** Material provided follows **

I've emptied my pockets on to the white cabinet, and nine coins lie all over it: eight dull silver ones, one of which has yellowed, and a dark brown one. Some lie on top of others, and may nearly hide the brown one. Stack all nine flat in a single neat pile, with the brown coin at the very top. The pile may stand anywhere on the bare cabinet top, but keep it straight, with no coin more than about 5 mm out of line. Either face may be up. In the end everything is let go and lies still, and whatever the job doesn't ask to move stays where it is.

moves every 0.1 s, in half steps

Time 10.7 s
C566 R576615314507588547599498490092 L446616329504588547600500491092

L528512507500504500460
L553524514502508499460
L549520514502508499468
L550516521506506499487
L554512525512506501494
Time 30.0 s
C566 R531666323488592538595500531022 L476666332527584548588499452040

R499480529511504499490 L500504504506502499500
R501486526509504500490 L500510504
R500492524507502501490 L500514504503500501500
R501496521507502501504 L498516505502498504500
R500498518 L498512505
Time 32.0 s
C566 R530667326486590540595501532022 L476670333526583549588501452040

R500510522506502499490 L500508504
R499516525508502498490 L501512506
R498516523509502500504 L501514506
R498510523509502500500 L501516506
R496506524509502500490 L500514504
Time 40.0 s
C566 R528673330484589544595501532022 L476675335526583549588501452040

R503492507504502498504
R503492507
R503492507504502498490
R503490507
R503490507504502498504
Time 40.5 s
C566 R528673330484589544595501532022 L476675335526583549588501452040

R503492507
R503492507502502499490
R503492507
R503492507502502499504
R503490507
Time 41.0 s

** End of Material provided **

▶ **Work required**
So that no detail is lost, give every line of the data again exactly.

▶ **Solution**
I've emptied my pockets on to the white cabinet, and nine coins lie all over it: eight dull silver ones, one of which has yellowed, and a dark brown one. Some lie on top of others, and may nearly hide the brown one. Stack all nine flat in a single neat pile, with the brown coin at the very top. The pile may stand anywhere on the bare cabinet top, but keep it straight, with no coin more than about 5 mm out of line. Either face may be up. In the end everything is let go and lies still, and whatever the job doesn't ask to move stays where it is.

moves every 0.1 s, in half steps

Time 10.7 s
C566 R576615314507588547599498490092 L446616329504588547600500491092

L528512507500504500460
L553524514502508499460
L549520514502508499468
L550516521506506499487
L554512525512506501494
Time 30.0 s
C566 R531666323488592538595500531022 L476666332527584548588499452040

R499480529511504499490 L500504504506502499500
R501486526509504500490 L500510504
R500492524507502501490 L500514504503500501500
R501496521507502501504 L498516505502498504500
R500498518 L498512505
Time 32.0 s
C566 R530667326486590540595501532022 L476670333526583549588501452040

R500510522506502499490 L500508504
R499516525508502498490 L501512506
R498516523509502500504 L501514506
R498510523509502500500 L501516506
R496506524509502500490 L500514504
Time 40.0 s
C566 R528673330484589544595501532022 L476675335526583549588501452040

R503492507504502498504
R503492507
R503492507504502498490
R503490507
R503490507504502498504
Time 40.5 s
C566 R528673330484589544595501532022 L476675335526583549588501452040

R503492507
R503492507502502499490
R503492507
R503492507502502499504
R503490507
Time 41.0 s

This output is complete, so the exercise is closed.